On-premises deployments carry a significantly higher security impact because threat actors can force the gateway to execute arbitrary PowerShell commands on managed servers.
Connected local gateways expose stored Azure tokens, facilitating lateral movement that grants attackers the victim’s full cloud privileges and tenant control.
The Exploit Chain in Action
Cymulate researchers demonstrated that the complete attack chain requires minimal user interaction.
An attacker-hosted payload can automatically steal client credentials (Source: Cymulate)
An adversary needs to register a valid domain name, secure a trusted web certificate, and forge a WAC gateway URL. This malicious link can then be delivered through phishing emails, masked links, or automated web redirection.
Once the unsuspecting victim clicks the link, the WAC application automatically redirects traffic to the attacker-controlled server.
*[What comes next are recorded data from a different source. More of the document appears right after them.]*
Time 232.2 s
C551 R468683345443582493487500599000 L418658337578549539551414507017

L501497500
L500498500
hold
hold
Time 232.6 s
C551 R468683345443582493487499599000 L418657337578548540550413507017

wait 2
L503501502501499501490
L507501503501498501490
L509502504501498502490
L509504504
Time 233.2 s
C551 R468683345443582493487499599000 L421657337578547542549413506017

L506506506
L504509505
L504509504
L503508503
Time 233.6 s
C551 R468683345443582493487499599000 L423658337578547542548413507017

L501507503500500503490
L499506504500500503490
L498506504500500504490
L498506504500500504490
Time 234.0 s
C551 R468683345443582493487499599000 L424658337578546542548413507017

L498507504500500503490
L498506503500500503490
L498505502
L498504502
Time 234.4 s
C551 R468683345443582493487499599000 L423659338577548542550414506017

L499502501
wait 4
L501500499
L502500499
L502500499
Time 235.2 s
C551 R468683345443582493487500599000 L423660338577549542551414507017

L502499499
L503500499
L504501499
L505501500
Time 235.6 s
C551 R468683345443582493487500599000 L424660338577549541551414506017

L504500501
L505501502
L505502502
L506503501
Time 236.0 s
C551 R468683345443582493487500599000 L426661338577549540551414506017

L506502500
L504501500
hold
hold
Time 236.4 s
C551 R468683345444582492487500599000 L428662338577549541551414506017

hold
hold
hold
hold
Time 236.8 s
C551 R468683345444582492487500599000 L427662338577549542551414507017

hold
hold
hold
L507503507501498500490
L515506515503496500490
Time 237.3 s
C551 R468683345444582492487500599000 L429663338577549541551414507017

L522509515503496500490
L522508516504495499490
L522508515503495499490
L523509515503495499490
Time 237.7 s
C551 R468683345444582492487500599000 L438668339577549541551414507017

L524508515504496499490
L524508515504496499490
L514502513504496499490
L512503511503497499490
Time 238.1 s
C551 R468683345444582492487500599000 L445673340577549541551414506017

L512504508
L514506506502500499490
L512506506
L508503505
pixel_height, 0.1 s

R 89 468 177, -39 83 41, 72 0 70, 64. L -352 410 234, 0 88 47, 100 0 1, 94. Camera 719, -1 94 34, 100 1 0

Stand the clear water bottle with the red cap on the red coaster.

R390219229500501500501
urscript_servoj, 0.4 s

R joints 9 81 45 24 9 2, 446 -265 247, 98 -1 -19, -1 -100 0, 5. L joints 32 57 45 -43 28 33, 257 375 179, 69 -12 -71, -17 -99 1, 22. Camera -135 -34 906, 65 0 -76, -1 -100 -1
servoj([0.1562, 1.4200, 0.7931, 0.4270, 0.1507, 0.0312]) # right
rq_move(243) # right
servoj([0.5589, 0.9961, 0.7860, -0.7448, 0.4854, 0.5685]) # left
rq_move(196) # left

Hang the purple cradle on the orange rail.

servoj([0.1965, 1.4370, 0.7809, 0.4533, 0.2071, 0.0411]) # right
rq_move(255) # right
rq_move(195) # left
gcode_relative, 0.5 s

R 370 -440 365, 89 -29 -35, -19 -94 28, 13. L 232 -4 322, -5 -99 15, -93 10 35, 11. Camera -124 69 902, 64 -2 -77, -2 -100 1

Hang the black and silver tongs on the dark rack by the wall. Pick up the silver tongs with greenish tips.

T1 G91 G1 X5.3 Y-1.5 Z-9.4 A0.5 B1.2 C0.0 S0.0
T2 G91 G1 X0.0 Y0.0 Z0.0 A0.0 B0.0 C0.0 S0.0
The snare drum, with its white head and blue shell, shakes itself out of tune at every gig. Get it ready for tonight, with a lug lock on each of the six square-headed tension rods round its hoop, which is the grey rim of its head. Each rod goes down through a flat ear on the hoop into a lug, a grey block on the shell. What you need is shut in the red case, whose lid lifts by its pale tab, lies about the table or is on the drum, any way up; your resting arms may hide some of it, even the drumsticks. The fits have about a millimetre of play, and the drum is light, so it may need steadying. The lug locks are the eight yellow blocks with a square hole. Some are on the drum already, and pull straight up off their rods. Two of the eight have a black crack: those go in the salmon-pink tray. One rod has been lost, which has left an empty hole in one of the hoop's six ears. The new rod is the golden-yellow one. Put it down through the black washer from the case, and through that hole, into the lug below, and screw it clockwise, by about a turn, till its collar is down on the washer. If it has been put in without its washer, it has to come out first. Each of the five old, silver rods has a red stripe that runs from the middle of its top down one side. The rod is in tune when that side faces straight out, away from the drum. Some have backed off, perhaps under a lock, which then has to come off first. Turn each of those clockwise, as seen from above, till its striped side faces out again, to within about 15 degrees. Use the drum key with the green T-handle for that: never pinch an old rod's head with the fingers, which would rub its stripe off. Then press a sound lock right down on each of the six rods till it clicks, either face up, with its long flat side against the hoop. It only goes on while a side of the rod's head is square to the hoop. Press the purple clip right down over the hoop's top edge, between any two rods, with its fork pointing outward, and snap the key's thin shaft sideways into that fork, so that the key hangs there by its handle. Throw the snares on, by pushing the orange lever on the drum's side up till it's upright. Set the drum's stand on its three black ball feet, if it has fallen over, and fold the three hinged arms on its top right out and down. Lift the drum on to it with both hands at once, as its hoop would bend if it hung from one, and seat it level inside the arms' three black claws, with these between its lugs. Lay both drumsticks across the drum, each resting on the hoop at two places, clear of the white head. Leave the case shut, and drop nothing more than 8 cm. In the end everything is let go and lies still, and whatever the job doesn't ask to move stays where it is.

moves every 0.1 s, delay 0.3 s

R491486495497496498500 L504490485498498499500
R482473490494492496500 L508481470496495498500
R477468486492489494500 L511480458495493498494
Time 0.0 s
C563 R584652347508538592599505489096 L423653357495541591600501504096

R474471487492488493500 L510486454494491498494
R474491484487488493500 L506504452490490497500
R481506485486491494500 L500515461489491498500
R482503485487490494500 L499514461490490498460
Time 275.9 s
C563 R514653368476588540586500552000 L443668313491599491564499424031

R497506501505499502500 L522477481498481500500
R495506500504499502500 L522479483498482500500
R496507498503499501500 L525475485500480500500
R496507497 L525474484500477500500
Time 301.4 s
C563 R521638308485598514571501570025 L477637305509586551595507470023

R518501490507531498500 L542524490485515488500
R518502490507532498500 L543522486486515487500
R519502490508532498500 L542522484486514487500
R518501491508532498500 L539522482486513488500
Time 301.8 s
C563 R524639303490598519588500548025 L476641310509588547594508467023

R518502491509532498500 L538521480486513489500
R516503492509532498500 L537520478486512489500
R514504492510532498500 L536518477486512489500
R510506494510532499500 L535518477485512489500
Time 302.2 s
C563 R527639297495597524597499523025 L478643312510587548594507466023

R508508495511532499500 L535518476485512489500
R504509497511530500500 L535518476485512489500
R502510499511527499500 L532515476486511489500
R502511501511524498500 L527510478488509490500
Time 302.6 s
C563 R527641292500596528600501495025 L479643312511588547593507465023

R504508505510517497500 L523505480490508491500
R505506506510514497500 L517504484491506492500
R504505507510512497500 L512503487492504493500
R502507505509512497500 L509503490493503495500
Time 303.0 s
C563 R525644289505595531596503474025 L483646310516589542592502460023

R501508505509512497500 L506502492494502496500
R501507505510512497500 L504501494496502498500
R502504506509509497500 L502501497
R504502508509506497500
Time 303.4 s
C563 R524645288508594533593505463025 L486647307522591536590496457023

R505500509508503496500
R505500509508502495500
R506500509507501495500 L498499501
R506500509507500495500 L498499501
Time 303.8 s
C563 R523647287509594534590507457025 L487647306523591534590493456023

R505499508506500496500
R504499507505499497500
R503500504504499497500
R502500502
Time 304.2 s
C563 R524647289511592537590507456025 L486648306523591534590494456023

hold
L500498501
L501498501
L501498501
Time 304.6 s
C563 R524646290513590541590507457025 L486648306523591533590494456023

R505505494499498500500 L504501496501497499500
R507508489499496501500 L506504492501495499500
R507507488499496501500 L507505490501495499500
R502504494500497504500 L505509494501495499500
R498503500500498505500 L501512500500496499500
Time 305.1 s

The rogue server then responds with a crafted error message containing hidden scripts.
Because the application fails to sanitize the incoming response properly, the malicious code executes directly within the highly privileged WAC browser environment.
This exploit clearly proves that developers must rigorously validate both client input and server responses to prevent complex attacks. While Azure-hosted WAC customers are already protected, the security risk remains critical for internal networks.
Cymulate Research Labs strongly advises all security teams managing on-premises Windows Admin Center deployments to upgrade to the latest, patched Microsoft release immediately.
Administrators must verify that no outdated instances remain active on their network to prevent complete infrastructure compromise.